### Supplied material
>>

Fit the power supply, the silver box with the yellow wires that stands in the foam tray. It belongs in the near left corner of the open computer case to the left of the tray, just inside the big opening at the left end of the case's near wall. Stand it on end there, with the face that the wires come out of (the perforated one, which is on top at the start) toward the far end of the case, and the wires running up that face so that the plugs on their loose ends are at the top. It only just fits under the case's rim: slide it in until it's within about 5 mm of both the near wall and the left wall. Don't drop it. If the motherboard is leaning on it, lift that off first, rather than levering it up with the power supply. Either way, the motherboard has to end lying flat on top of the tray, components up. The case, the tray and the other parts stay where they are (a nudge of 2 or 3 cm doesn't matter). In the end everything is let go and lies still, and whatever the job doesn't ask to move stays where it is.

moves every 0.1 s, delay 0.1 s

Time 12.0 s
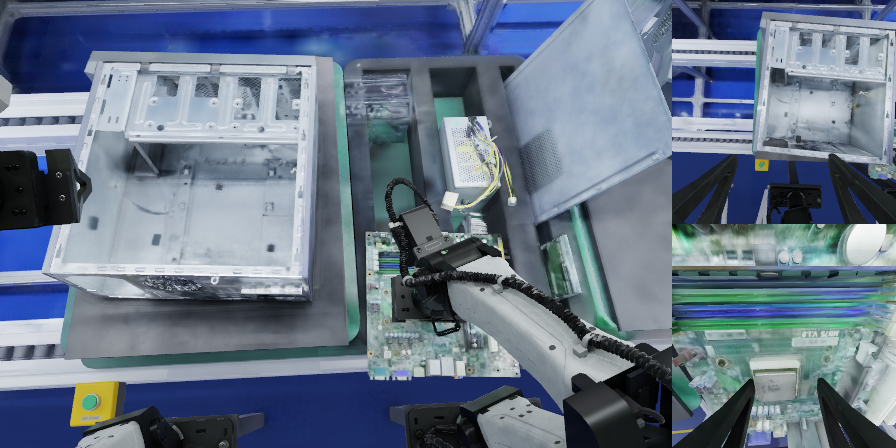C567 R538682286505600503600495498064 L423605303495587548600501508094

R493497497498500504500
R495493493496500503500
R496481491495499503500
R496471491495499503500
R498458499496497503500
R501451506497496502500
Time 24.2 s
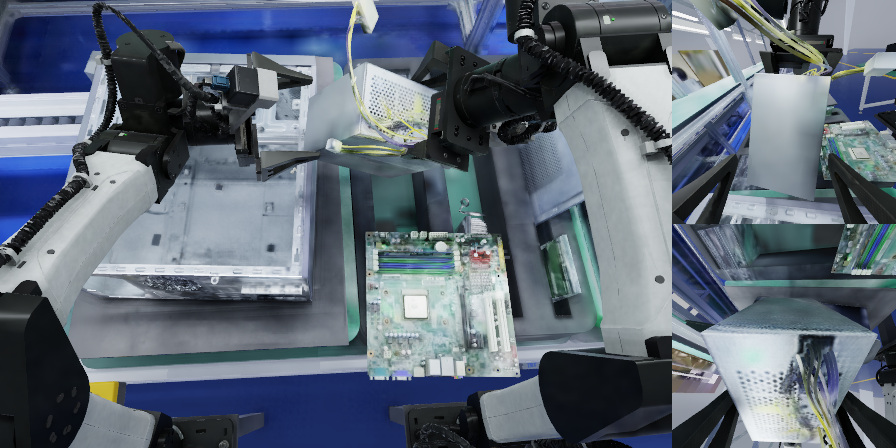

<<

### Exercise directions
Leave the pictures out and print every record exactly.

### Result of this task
Fit the power supply, the silver box with the yellow wires that stands in the foam tray. It belongs in the near left corner of the open computer case to the left of the tray, just inside the big opening at the left end of the case's near wall. Stand it on end there, with the face that the wires come out of (the perforated one, which is on top at the start) toward the far end of the case, and the wires running up that face so that the plugs on their loose ends are at the top. It only just fits under the case's rim: slide it in until it's within about 5 mm of both the near wall and the left wall. Don't drop it. If the motherboard is leaning on it, lift that off first, rather than levering it up with the power supply. Either way, the motherboard has to end lying flat on top of the tray, components up. The case, the tray and the other parts stay where they are (a nudge of 2 or 3 cm doesn't matter). In the end everything is let go and lies still, and whatever the job doesn't ask to move stays where it is.

moves every 0.1 s, delay 0.1 s

Time 12.0 s
C567 R538682286505600503600495498064 L423605303495587548600501508094

R493497497498500504500
R495493493496500503500
R496481491495499503500
R496471491495499503500
R498458499496497503500
R501451506497496502500
Time 24.2 s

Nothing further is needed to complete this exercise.